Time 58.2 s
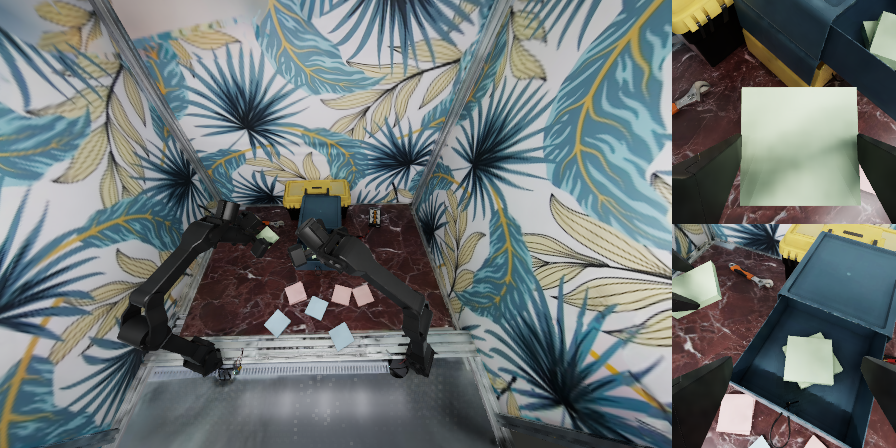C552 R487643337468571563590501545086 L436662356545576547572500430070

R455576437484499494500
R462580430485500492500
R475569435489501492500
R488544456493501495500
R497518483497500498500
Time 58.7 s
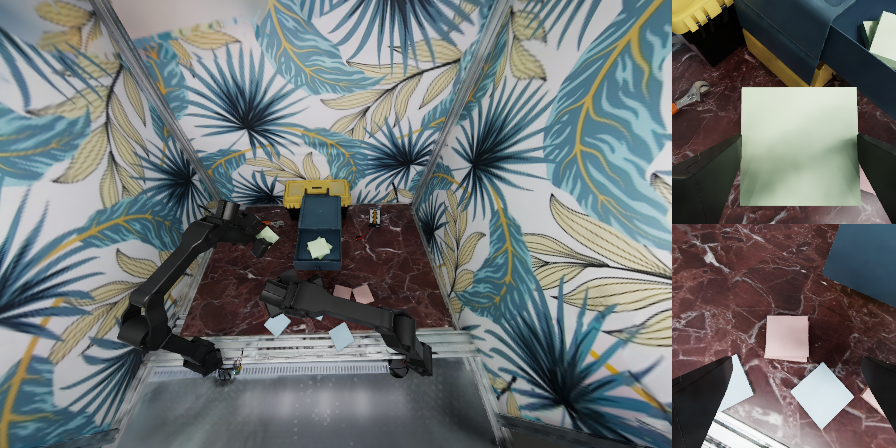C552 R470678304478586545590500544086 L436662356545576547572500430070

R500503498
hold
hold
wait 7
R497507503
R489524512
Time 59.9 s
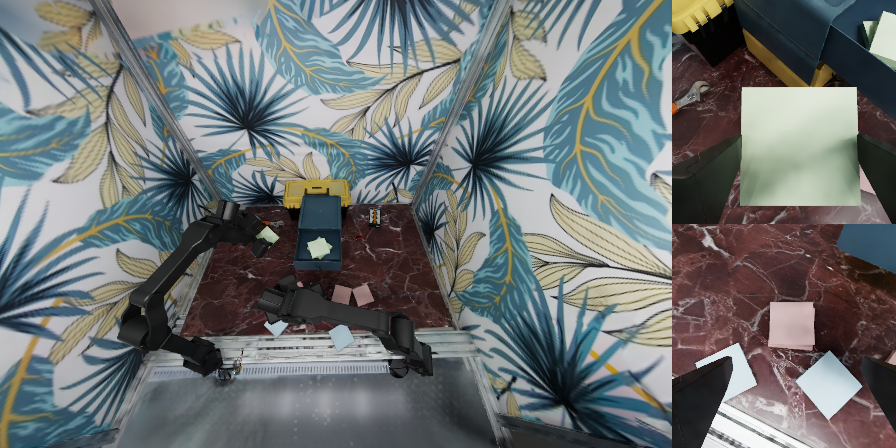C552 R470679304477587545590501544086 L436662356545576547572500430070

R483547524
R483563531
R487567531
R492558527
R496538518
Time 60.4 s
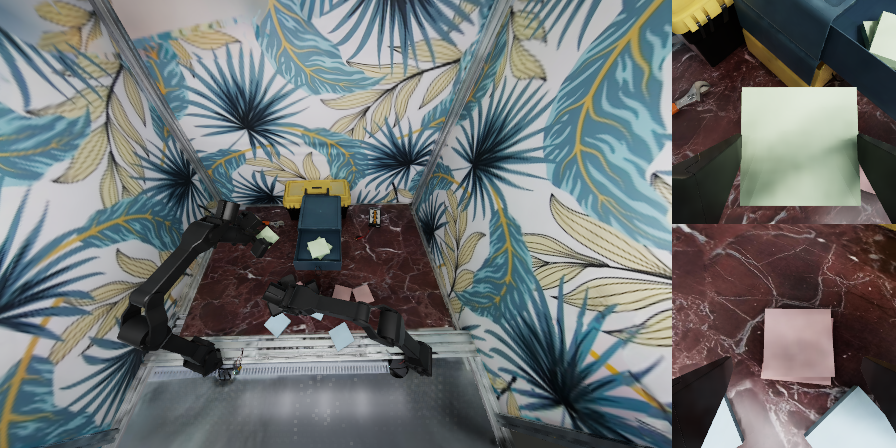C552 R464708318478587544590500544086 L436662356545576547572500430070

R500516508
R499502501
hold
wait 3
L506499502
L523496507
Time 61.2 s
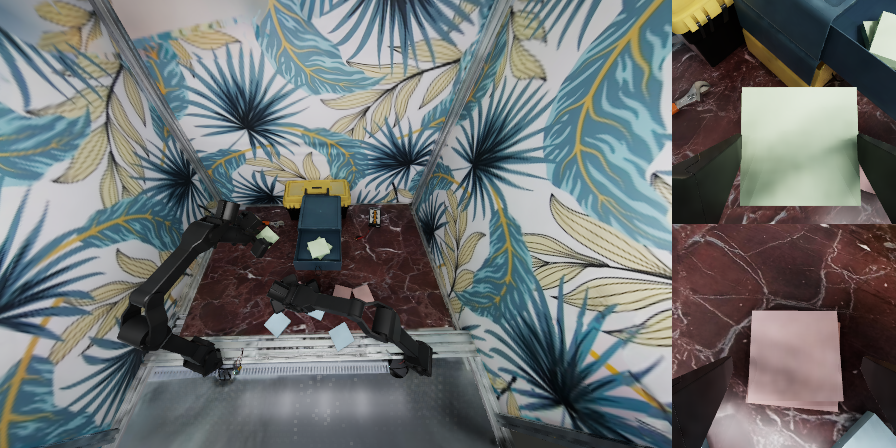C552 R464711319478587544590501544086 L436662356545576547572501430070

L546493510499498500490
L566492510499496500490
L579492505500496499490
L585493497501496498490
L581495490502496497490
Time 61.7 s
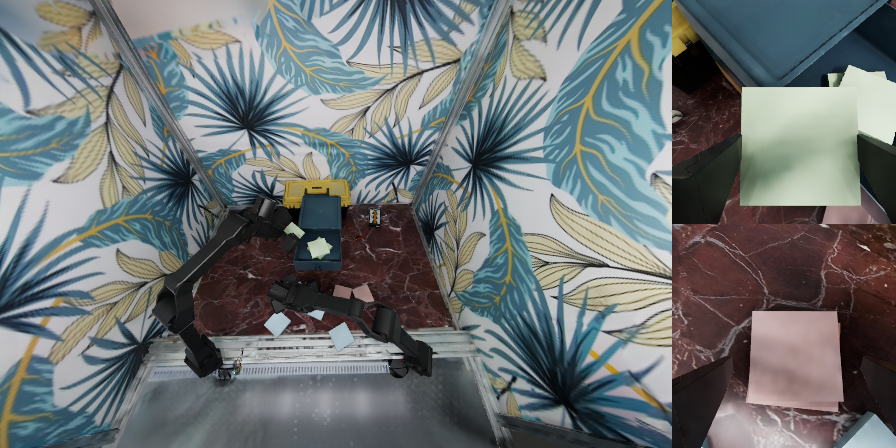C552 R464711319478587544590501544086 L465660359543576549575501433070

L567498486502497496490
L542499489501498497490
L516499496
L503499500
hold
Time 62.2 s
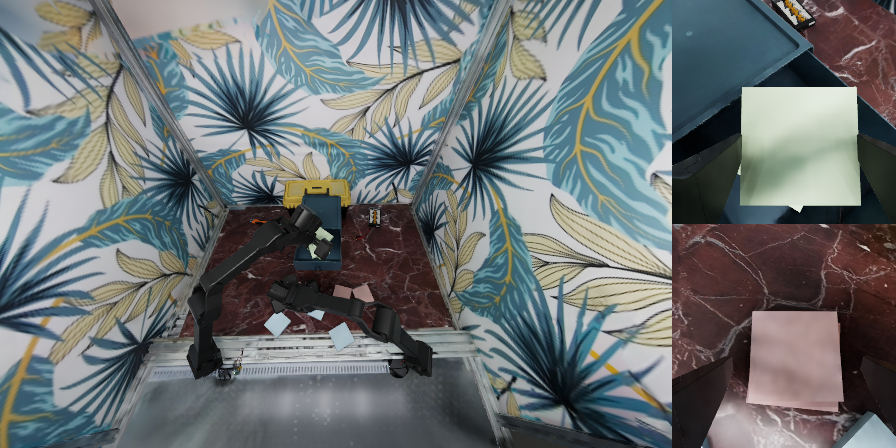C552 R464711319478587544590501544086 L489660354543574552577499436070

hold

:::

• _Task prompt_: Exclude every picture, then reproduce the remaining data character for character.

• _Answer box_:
Time 58.2 s
C552 R487643337468571563590501545086 L436662356545576547572500430070

R455576437484499494500
R462580430485500492500
R475569435489501492500
R488544456493501495500
R497518483497500498500
Time 58.7 s
C552 R470678304478586545590500544086 L436662356545576547572500430070

R500503498
hold
hold
wait 7
R497507503
R489524512
Time 59.9 s
C552 R470679304477587545590501544086 L436662356545576547572500430070

R483547524
R483563531
R487567531
R492558527
R496538518
Time 60.4 s
C552 R464708318478587544590500544086 L436662356545576547572500430070

R500516508
R499502501
hold
wait 3
L506499502
L523496507
Time 61.2 s
C552 R464711319478587544590501544086 L436662356545576547572501430070

L546493510499498500490
L566492510499496500490
L579492505500496499490
L585493497501496498490
L581495490502496497490
Time 61.7 s
C552 R464711319478587544590501544086 L465660359543576549575501433070

L567498486502497496490
L542499489501498497490
L516499496
L503499500
hold
Time 62.2 s
C552 R464711319478587544590501544086 L489660354543574552577499436070

hold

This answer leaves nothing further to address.